A. True, there are multiple forms of any tradition, be it secular or religious: it is never possible to speak of an “essential” Christianity or Islam. Yet some interpretations are more authentic than others: the Crusaders conveniently forgot that Jesus told his followers to love their enemies, not to exterminate them. Such failures do not invalidate an entire tradition, however. The theory of natural human rights was a triumphant achievement, despite the fact that its early advocates — Thomas More, Alberico Gentili and John Locke — refused to extend these rights to the indigenous peoples of the New World.
Q. At what point in history were religious life and secular life most clearly beginning to separate, and since that time do you think it’s become any easier to figure out the role of each in violence and other social phenomena?
A. Religious and secular life became officially distinct during the 18th century, first in the United States and then in revolutionary France. In the Muslim world, where secularism was a foreign import, it was imposed during the 19th and 20th centuries so rapidly, and all too often cruelly, that in many quarters it has been discredited. In the Middle East, it is still difficult to disentangle religion from politics: in the ideology of Hamas, for example, Islamic themes meld seamlessly with secular nationalism and Third World ideology.
Q. How do you untangle the religious aspects, if you see any, of the mass atrocities of the 20th century, including the Holocaust?
A. In some ways the nation has become a supreme value: it is no longer acceptable to die for religion but admirable to die for your country. In the nation-state, ethnicity, culture and language can become sacralized and the Holocaust was the most terrible example of the besetting sin of nationalism, its intolerance of minorities who do not fit the national profile. A dark revelation of what happens when the sense of the inviolable sanctity of every single person is lost. In conventional religion, the cultivation of transcendence — God, Dao, Brahman or Nirvana — helped people to appreciate human finitude. But if a human ideology, such as communism, becomes the supreme value there is nothing to prevent the wholesale violence of the Gulag.

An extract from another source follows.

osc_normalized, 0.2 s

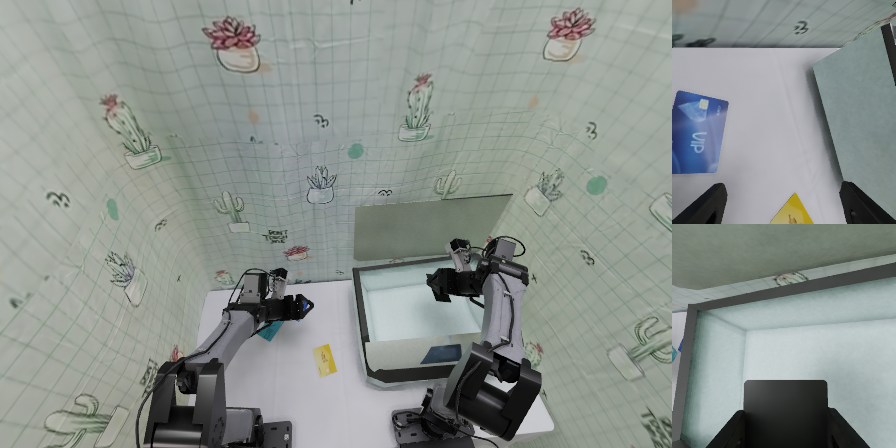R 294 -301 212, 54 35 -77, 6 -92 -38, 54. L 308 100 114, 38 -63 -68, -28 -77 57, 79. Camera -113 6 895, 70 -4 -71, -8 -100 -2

Q. Did 9/11 do anything to change your thinking about religion and violence, in any direction?
A. The horror of 9/11 was utterly inconceivable. Yet, paradoxically, on that terrible day I kept saying to myself: “So this was what I was afraid of.” I had recently published a book on fundamentalism, which concluded that these religious movements represented “a widespread disappointment, alienation, anxiety, and rage that no government can safely ignore.” I was also aware that we (and here I speak as a British person) were implicated as a result of our colonial policies. This was not just their problem; we were also involved. So there was no change in my thinking; rather a somber confirmation and a dread, which is still with me today, of what may yet be in store.

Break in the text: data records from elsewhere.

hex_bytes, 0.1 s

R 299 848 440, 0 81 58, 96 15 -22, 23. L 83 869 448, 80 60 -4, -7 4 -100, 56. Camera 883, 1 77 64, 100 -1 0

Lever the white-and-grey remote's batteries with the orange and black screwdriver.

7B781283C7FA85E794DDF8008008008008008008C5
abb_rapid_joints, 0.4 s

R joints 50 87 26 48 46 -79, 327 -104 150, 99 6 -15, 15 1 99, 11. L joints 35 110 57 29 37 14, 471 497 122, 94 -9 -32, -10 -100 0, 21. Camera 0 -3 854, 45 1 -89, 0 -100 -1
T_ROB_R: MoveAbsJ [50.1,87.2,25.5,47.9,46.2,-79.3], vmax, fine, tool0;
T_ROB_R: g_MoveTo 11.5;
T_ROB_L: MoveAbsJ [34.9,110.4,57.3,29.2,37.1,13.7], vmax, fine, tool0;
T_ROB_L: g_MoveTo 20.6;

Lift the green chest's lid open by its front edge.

Q. What signs of hope do you see in a world that often seems violently riven by differences between peoples, including but not limited to religion?

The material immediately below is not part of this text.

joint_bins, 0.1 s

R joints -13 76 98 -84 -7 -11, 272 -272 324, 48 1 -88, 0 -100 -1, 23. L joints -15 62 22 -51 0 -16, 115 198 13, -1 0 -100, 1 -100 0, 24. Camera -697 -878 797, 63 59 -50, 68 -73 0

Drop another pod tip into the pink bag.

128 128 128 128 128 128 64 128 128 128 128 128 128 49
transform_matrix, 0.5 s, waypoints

A. In many ways, the 20th century was a terrible century, but there were giants who gave voice effectively to the compassionate ideal which has been just as potent a force in the history of religion as any crusade or jihad: Mahatma Gandhi, Dorothy Day, Martin Luther King, Nelson Mandela and Desmond Tutu. Bad as it is, the world would be in much worse shape today without them. Not many of them were saints; like most of us, they had flaws, but their lives remind us of what one person can do to overcome seemingly insuperable barriers of hatred.